Havia ali pintado […] o próprio Trimalchião, que na figura de um jovem

de longos cabelos, com o caduceu na mão, entrava em Roma, guiado

por Minerva. […] E no pórtico, ao fundo, Mercúrio, levantando

Trimalchião pelo queixo, transportava-o a um trono celeste. […] - Pedi

explicações do lugar a cerca das pinturas que se viam no átrio: -

Representam, respondeu-me, a Ilíada e a Odisseia [...] (PETRÔNIO,

1980:39).

Para justificar tamanha fortuna, e, por temor da ira divina em não demonstrar

devidamente sua gratidão a seus benfeitores, Trimalchião mitifica a si mesmo, se

autorrepresentando iconograficamente nas paredes de sua villa, onde é retratado por

meio de afrescos e mosaicos, desempenhando o papel de escolhido dos deuses, parte

que cabe ao herói. “Mas não vá se pensar por isso que me seja inteiramente estranha a

arte oratória; mesmo a literatura sempre estudei de boa vontade. A prova disso é que

possuo três bibliotecas: uma de obras gregas e duas latinas” (PETRÔNIO, 1980:55).

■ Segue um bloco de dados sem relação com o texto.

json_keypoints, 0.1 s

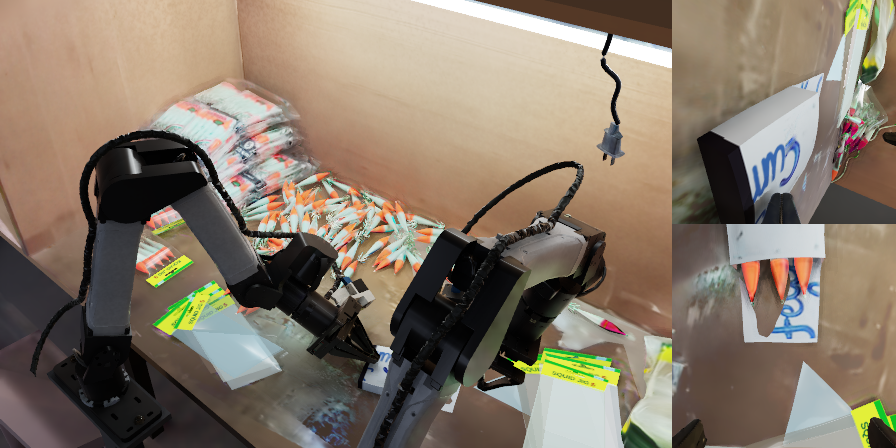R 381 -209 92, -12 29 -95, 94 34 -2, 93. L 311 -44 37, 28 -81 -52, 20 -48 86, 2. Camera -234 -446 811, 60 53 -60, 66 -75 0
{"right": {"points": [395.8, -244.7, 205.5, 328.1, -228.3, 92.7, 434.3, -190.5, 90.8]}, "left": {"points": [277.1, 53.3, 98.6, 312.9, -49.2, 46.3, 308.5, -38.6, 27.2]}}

Como explícita forma de compensação por sua falta de cultura, Trimalchião enaltecerá

o fato de possuir, no sentido material, muita cultura, e não se exime em criar tolos

aforismos ou em enaltecer o caráter erudito de seu convito se fazendo valer de suas

posses.

- Amigos, bebei sem cerimônia; pois, se não, como poderiam nadar os

peixes que comemos? E acreditai que toda a minha ceia consiste nos

pratos que vistes no interior daquela vasilha? Será isso conhecer

Ulisses? Certamente: a filologia é necessária em todos os lugares,

mesmo na mesa (PETRÔNIO, 1980:46, grifo do tradutor).

Nesta citação podemos vislumbrar o caráter grotesco que Petrônio confere ao

anfitrião, por meio de sua deselegante tentativa em se fazer espirituoso ao incitar que

seus convidados bebam vinho, afinal, “como poderiam nadar (em nossos estômagos)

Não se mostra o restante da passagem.